Mal: Zoe, why do I have a wife? Jayne: You got a wife? All I got is that dumbass stick sounds like its raining. How come you got a wife?

'Our Mrs. Reynolds'


Buffista Movies 5: Development Hell  

A place to talk about movies--old and new, good and bad, high art and high cheese. It's the place to place your kittens on the award winners, gossip about upcoming fims and discuss DVD releases and extras. Spoiler policy: White font all plot-related discussion until a movie's been in wide release two weeks, and keep the major HSQ in white font until two weeks after the video/DVD release.


Sean K - May 17, 2007 9:27:02 am PDT #8527 of 10001
You can't leave me to my own devices; my devices are Nap and Eat. -Zenkitty

I liked many of Jean Claude Van Damme's action heroes. He saved the day in the end, but sometimes didn't get the girl [snip] and is pointedly emotional in many,

Oh no. You did not just bring Jean Claude's "LOOK AT ME, I'M EMOTING" face into this discussion, did you? Really?


§ ita § - May 17, 2007 9:28:09 am PDT #8528 of 10001
Well not canonically, no, but this is transformative fiction.

I had to! Honestly, his (in)ability to act aside, his characters were interestingly defined and rewarded (or not).
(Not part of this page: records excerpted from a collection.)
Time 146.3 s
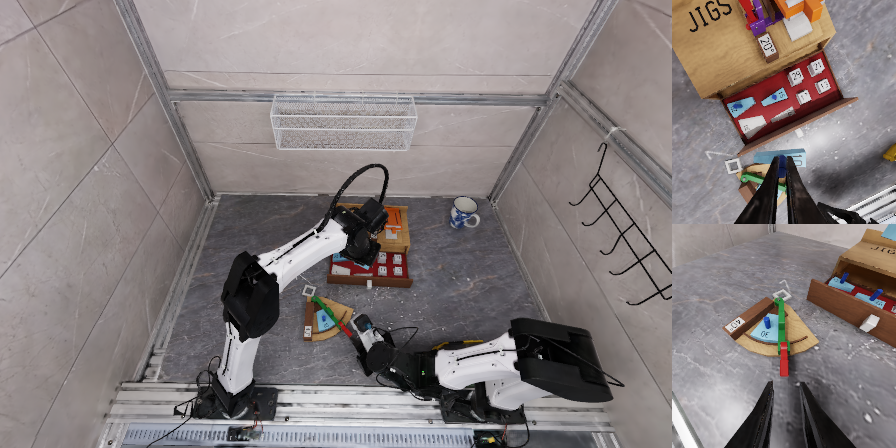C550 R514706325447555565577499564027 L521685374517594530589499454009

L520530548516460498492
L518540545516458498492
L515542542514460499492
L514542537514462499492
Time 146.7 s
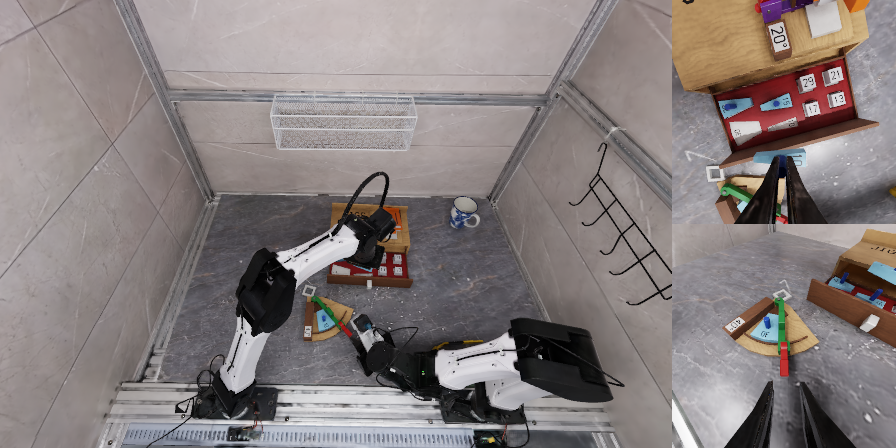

Matt the Bruins fan - May 17, 2007 9:30:09 am PDT #8529 of 10001
"I remember when they eventually introduced that drug kingpin who murdered people and smuggled drugs inside snakes and I was like 'Finally. A normal person.'” —RahvinDragand

I'll always be grateful to Van Damme for making Sudden Death, the Stanley Cup final-set action movie complete with a fight where he got his ass kicked by a female terrorist in a Penguin costume, and Luc Robitaille as a guest star.


Nutty - May 17, 2007 9:30:45 am PDT #8530 of 10001
"Mister Spock is on his fanny, sir. Reports heavy damage."
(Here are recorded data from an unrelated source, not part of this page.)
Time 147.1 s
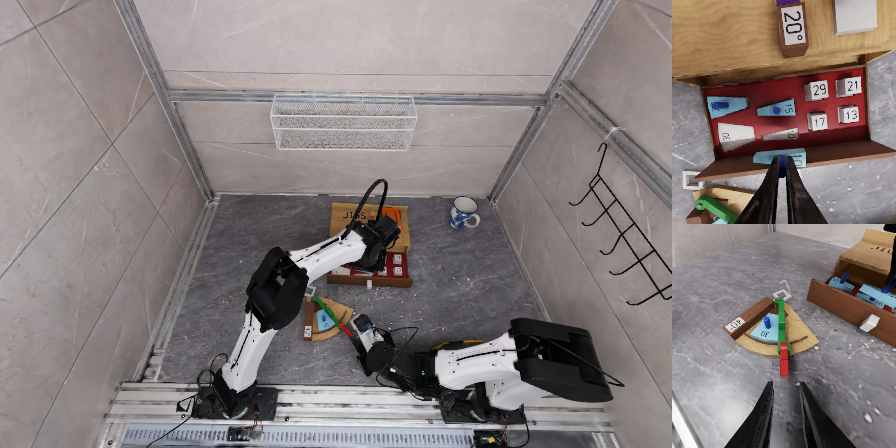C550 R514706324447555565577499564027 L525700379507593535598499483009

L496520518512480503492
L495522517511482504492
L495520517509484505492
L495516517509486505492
Jean-Claude. Van Damme. Does not compute. I don't care if he can crack nuts with his buttcheeks; he canna act!!

after one of the nakedest sex scenes ever

Spoken like someone who has never seen a Bernardo Bertolucci picture. Let's just say I had The Dreamers out from Netflix, and saw way, way more of Eva Green than the Bond movie showed.
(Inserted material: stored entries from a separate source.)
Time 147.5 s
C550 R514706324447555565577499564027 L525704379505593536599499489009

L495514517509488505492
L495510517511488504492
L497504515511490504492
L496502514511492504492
Matt the Bruins fan - May 17, 2007 9:33:06 am PDT #8531 of 10001
"I remember when they eventually introduced that drug kingpin who murdered people and smuggled drugs inside snakes and I was like 'Finally. A normal person.'” —RahvinDragand

To see more of Eva Green (or any of the principals) than The Dreamers showed, the filmmaker would need to use a sigmoidoscope.


Kathy A - May 17, 2007 9:33:49 am PDT #8532 of 10001
We're very stretchy. - Connie Neil

Hee on the Van Damme comments! I've never seen him except inadvertently while channel surfing, but I will say that his closest counterpart when it comes to lack of acting skills is Steven Seagal. The man almost ruins what is in actuality a damn good action film, Under Seige, simply from his very inability to portray anything other than Seagal-ness.


beekaytee - May 17, 2007 9:34:00 am PDT #8533 of 10001
Compassionately intolerant

(most of all as the crazy Russian in Snatch).

YESS!


Sean K - May 17, 2007 9:34:15 am PDT #8534 of 10001
You can't leave me to my own devices; my devices are Nap and Eat. -Zenkitty

his characters were interestingly defined and rewarded (or not).

I really, really want to like Timecop in the same way I want to like The Saint. Actually, there's a couple of Jean Claude's I actually even like (such as Bloodsport, despite it being sillier than just about any movie we've mentioned here this morning, and featuring the worst examples of Jean Claude's Acting Face evar).


Volans - May 17, 2007 9:34:28 am PDT #8535 of 10001
move out and draw fire

Well, Sudden Death and Legionnaire !!!

(exclamation marks mine, but they should have been in the title).


§ ita § - May 17, 2007 9:44:39 am PDT #8536 of 10001
Well not canonically, no, but this is transformative fiction.

It wasn't about the amount of flesh shown. I mean, I've seen porn. This wasn't porn. Okay, it kinda was. The camera was pretty much fondling JC's ass. I even remember seeing his body fuzz backlit by a very sentimental sun.

It wasn't how much. It was how, and how lovingly. There was a chick in the scene too, I guess.

JC does celebrate his physicality in a way Seagal couldn't, but I do give him more credit, because his movies were often fun (Double Team anyone?). He also played effeminate a couple times, and not just for laughs.

Speaking of which, that reminds me of a Dacascos bargain basement flick, Boogie Boy, which has random homosexuality in it. Kinda weird, just there in passing.